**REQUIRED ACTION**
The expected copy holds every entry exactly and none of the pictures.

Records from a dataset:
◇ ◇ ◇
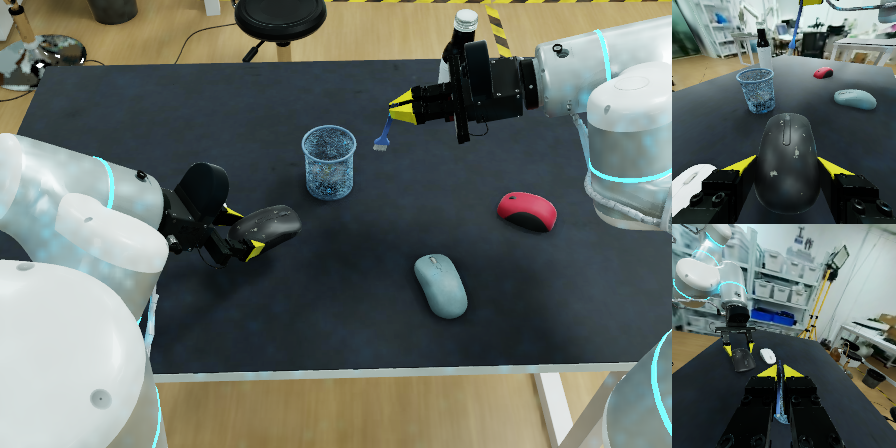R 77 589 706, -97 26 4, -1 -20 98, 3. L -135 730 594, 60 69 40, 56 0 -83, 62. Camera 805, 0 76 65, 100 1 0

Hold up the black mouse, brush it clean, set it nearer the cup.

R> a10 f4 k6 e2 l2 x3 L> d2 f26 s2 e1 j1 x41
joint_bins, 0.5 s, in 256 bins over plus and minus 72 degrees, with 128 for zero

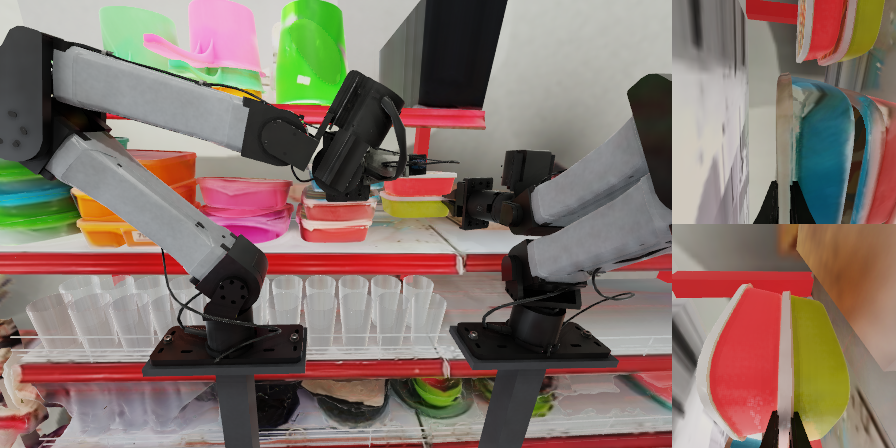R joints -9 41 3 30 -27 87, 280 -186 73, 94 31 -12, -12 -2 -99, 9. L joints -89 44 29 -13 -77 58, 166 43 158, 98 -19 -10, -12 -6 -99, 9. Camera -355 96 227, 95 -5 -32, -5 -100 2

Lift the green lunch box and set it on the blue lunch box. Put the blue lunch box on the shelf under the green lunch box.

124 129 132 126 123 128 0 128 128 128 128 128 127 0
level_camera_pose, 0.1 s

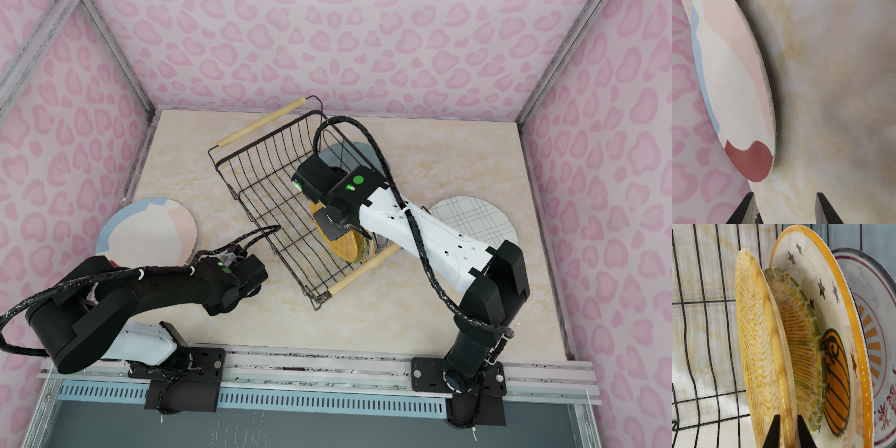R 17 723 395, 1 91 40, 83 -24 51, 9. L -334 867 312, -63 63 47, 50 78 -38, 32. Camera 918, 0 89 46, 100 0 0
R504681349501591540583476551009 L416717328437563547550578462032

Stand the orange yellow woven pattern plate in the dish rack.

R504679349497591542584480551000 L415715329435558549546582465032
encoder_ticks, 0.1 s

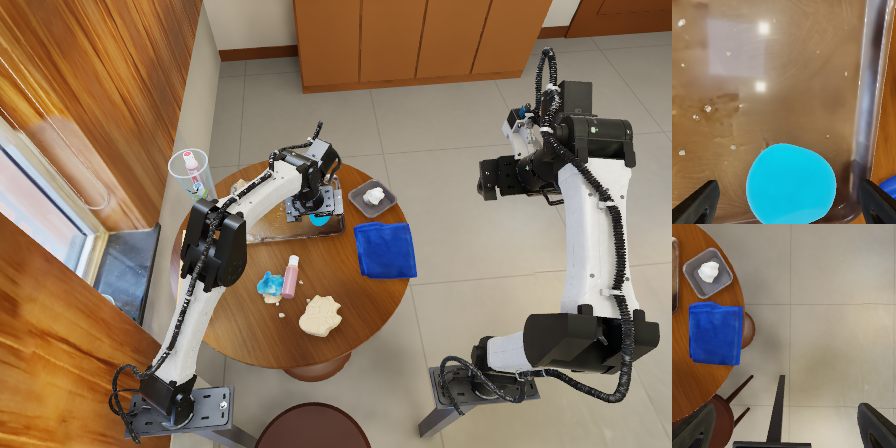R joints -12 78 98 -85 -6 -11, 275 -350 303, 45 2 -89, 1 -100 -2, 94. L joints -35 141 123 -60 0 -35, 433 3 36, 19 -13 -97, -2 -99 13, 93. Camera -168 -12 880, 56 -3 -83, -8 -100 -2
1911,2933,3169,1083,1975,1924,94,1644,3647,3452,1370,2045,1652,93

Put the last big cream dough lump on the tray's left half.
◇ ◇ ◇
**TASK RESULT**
R 77 589 706, -97 26 4, -1 -20 98, 3. L -135 730 594, 60 69 40, 56 0 -83, 62. Camera 805, 0 76 65, 100 1 0

Hold up the black mouse, brush it clean, set it nearer the cup.

R> a10 f4 k6 e2 l2 x3 L> d2 f26 s2 e1 j1 x41
joint_bins, 0.5 s, in 256 bins over plus and minus 72 degrees, with 128 for zero

R joints -9 41 3 30 -27 87, 280 -186 73, 94 31 -12, -12 -2 -99, 9. L joints -89 44 29 -13 -77 58, 166 43 158, 98 -19 -10, -12 -6 -99, 9. Camera -355 96 227, 95 -5 -32, -5 -100 2

Lift the green lunch box and set it on the blue lunch box. Put the blue lunch box on the shelf under the green lunch box.

124 129 132 126 123 128 0 128 128 128 128 128 127 0
level_camera_pose, 0.1 s

R 17 723 395, 1 91 40, 83 -24 51, 9. L -334 867 312, -63 63 47, 50 78 -38, 32. Camera 918, 0 89 46, 100 0 0
R504681349501591540583476551009 L416717328437563547550578462032

Stand the orange yellow woven pattern plate in the dish rack.

R504679349497591542584480551000 L415715329435558549546582465032
encoder_ticks, 0.1 s

R joints -12 78 98 -85 -6 -11, 275 -350 303, 45 2 -89, 1 -100 -2, 94. L joints -35 141 123 -60 0 -35, 433 3 36, 19 -13 -97, -2 -99 13, 93. Camera -168 -12 880, 56 -3 -83, -8 -100 -2
1911,2933,3169,1083,1975,1924,94,1644,3647,3452,1370,2045,1652,93

Put the last big cream dough lump on the tray's left half.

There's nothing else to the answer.